UK's NAO says taxpayers lose out on Lloyds share sale

December 17
9:18 PM 2013

The National Audit Office said taxpayers lost £230 million or $374 million in the sale of shares in Lloyds Banking Group undertaken by the UK government in September instead of the initially reported profit, Bloomberg reported.

Citing a report by the government-spending watchdog published today, the report said that the purchase price of the shares showed that taxpayers gained £120 million on the sale. However, the NAO said that this was overshadowed by the cost of borrowing to purchase the holding.

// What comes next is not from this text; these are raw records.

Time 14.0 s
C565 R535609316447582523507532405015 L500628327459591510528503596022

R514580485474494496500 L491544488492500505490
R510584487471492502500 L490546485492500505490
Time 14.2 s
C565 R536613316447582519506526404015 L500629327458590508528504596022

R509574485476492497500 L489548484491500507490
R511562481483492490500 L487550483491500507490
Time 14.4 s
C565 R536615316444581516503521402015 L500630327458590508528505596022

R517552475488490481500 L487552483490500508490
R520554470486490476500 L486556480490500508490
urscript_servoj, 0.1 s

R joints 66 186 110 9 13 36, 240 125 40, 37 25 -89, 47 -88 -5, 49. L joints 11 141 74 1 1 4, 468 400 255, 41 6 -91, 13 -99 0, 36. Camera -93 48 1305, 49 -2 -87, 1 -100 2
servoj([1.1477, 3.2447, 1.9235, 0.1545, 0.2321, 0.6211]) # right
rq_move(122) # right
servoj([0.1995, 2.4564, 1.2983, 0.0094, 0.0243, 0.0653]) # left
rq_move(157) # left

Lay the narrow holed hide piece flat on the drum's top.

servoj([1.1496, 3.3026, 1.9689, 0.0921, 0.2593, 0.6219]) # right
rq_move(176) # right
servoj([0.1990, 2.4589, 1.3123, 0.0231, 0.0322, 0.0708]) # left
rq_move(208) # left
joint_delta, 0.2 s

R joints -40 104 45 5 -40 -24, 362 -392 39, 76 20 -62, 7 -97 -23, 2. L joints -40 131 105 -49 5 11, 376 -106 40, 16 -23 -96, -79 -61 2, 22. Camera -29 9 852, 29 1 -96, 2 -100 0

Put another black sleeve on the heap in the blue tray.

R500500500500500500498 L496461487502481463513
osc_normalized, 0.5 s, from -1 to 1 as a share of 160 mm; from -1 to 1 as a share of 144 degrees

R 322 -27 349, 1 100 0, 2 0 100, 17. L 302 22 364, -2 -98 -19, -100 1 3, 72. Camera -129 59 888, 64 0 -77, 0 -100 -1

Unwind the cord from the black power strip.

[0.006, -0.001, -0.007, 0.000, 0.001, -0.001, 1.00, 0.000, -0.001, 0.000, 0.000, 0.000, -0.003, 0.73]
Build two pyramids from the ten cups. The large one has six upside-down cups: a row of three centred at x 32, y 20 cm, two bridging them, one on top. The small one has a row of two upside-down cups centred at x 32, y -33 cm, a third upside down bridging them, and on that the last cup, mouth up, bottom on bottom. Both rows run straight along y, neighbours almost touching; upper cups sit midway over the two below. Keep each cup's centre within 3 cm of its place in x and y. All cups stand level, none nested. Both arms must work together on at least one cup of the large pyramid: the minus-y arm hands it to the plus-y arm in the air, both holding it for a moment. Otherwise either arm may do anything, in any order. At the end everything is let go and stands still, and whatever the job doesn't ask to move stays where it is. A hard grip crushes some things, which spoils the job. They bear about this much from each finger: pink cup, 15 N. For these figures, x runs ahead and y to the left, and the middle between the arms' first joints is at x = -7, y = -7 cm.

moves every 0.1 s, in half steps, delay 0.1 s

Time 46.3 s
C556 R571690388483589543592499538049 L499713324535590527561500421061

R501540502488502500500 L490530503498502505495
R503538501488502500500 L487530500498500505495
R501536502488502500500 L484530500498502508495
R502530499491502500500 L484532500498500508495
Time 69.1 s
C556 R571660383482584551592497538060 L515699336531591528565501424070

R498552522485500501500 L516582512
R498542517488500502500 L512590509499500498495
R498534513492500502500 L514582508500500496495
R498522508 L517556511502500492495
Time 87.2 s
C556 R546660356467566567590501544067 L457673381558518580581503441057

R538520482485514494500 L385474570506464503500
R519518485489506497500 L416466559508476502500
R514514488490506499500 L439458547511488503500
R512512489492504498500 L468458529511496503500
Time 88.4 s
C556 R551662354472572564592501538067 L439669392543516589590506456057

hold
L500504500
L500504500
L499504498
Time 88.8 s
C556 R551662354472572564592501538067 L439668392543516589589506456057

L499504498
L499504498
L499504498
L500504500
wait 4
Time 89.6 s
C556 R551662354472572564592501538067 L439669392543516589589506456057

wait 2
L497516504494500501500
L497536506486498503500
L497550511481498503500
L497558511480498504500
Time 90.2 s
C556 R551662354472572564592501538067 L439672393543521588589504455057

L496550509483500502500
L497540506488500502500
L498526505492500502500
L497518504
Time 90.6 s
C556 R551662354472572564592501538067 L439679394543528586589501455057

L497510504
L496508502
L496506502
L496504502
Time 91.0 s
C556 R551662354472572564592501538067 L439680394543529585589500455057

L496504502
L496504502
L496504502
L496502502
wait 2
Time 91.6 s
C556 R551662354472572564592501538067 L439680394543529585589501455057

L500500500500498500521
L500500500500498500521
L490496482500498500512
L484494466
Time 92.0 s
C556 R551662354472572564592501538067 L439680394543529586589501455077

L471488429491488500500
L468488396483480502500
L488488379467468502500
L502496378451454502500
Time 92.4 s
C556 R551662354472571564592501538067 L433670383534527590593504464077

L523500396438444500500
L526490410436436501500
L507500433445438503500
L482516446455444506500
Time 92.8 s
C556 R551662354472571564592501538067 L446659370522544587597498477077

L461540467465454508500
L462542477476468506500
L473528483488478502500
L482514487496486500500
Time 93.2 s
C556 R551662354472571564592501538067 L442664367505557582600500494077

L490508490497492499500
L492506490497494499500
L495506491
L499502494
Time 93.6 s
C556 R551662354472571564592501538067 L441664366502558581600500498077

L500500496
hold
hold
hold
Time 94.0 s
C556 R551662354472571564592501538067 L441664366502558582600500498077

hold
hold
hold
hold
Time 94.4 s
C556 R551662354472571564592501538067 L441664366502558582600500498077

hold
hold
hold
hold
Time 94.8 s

The report quoted NAO as saying that the deficit "should be seen as part of the cost of securing the benefits of financial stability during the financial crisis, rather than any reflection on the sale process." It added that the sale gave value for money and was effectively managed by UK Financial Investments Ltd or UKFI, the firm which oversaw the stake of the government.

Bloomberg reported that the £3.2 billion sale of Lloyds shares was seen as a victory for George Osborne, the Chancellor of the Exchequer, in his quest to reverse the bailouts started by the previous Labor government during the financial crisis. It was the first move to return the largest mortgage lender in Britain to full private ownership.

In an emailed statement to Bloomberg, Financial Secretary to the Treasury Sajid Javid said, "As the National Audit Office's report says, 'this first sale represents value for money.' The proceeds from the sale have reduced the national debt by over half a billion pounds."

The NAO report also added that UKFI was charged no fees for the September sale by the bookrunners of the deal, allowing it to save around £4.8 million. UKFI also got 25% of the commission amounting to £4.7 million that the bookrunners obtained when it sold the shares to the investors.

One of the recommendations given by the NAO to the Treasury is to factor in financing costs when deciding future deals, the report said.